Sometimes, we use a rearranged version of this formula to calculate the probability of the intersection of events - called the multiplicative law of probability:

$$\mathbb{P}(A\cap B)=\mathbb{P}(A|B)\times \mathbb{P}(B)$$

When using this formula, how does one calculate $\mathbb{P}(A|B)?$ Since by definition the intersection is required to find the conditional probability? Is there an alternative definition/way to compute the conditional probability when you don't know the intersection?

I have calculated the conditional probability through intuition many times (E.g. picking Red/Blue marbles out of a bag, without replacement), but I was wondering if there was some sort of standard convention on how calculate the conditional probability when you don't know the intersection?

Example.

Say we have three people (Alex, Bob, Carol) with their three hats.
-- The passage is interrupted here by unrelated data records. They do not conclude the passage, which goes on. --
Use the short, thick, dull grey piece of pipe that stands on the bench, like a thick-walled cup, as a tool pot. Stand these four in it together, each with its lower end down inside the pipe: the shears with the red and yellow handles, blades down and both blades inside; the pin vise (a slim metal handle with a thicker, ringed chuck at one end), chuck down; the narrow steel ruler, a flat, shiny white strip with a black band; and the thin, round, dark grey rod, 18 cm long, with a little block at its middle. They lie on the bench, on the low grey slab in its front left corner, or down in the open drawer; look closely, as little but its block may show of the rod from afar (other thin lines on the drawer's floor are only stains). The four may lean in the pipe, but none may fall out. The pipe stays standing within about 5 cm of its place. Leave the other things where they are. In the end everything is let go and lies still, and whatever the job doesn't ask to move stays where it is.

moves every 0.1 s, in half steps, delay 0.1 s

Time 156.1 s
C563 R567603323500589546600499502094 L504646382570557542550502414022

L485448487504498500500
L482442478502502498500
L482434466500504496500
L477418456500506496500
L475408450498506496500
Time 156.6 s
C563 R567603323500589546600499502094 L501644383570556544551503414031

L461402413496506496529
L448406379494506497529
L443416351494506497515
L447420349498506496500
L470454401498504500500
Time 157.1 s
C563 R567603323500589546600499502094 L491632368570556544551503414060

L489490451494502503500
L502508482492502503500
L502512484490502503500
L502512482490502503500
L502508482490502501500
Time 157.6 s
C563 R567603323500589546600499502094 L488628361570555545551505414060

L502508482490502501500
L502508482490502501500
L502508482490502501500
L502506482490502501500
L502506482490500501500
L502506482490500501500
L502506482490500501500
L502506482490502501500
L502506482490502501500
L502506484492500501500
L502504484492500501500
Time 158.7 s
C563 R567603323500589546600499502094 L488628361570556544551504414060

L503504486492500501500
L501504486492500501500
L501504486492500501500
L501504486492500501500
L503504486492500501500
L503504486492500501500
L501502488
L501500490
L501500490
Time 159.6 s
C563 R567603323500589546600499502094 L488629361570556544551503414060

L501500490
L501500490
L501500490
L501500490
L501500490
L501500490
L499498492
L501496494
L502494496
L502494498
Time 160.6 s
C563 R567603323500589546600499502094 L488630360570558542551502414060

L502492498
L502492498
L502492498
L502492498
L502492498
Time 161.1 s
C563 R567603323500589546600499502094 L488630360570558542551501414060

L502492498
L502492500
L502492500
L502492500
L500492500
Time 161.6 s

Say I take all their hats, mix them up, and then return one to each person. What is the probability that person A and B get exactly their own hat back?

"Solution": The way I would think of it is: Let $E_A$ and $E_B$ be the events that Alex and Bob get their hats back respectively. Then, $$\mathbb{P}(E_A\cap E_B)= \mathbb{P}(E_B)\times \mathbb{P}(E_A|E_B)$$

The probability of $E_B$ would be $\frac{1}{3}$. Now, the way I would calculate $\mathbb{P}(E_A|E_B) $ intuitively, even though I don't know what the intersection is (because that's what I'm trying to find), is "Since Bob has his hat, I have two hats left, which gives a probability of $\frac{1}{2}$ for Alex to get his hat back."

This intuitive logic of getting to the conditional probability directly, when I didn't use/bypassed the definition, is what I would like to clarify/formalise.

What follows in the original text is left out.